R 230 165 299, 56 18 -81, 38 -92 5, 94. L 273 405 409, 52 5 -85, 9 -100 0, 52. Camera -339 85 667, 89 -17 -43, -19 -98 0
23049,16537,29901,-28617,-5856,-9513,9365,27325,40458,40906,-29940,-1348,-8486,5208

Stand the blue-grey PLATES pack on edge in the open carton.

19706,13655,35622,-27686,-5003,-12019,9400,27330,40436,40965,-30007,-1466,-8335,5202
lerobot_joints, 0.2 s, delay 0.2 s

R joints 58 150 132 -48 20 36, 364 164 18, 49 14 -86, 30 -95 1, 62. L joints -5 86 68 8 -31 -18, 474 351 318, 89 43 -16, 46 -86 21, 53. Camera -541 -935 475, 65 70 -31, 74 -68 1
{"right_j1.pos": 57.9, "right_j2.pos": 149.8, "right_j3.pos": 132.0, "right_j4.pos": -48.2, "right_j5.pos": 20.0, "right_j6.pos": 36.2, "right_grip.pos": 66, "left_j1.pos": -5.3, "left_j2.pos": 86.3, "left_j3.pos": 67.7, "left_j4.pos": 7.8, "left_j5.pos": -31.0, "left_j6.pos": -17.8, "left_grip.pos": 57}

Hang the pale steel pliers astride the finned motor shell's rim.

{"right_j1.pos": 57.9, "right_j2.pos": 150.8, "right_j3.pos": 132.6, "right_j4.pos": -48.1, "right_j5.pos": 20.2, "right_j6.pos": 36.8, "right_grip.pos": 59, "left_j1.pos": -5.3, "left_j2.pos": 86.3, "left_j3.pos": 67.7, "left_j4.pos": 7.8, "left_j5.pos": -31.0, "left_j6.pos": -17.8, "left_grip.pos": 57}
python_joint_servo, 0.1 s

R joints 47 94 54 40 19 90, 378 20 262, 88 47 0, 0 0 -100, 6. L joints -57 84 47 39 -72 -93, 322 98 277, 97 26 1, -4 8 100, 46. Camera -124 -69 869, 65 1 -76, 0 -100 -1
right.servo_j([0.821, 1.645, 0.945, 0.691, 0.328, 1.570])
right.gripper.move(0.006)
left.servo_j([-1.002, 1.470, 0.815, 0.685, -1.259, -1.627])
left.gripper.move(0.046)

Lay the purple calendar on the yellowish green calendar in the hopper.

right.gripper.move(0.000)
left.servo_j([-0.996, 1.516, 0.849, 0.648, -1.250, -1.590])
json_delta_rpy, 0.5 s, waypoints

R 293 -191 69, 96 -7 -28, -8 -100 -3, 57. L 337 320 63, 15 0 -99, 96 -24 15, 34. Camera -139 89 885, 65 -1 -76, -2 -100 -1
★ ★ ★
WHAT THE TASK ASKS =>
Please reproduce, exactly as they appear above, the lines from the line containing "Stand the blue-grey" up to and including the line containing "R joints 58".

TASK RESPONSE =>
Stand the blue-grey PLATES pack on edge in the open carton.

19706,13655,35622,-27686,-5003,-12019,9400,27330,40436,40965,-30007,-1466,-8335,5202
lerobot_joints, 0.2 s, delay 0.2 s

R joints 58 150 132 -48 20 36, 364 164 18, 49 14 -86, 30 -95 1, 62. L joints -5 86 68 8 -31 -18, 474 351 318, 89 43 -16, 46 -86 21, 53. Camera -541 -935 475, 65 70 -31, 74 -68 1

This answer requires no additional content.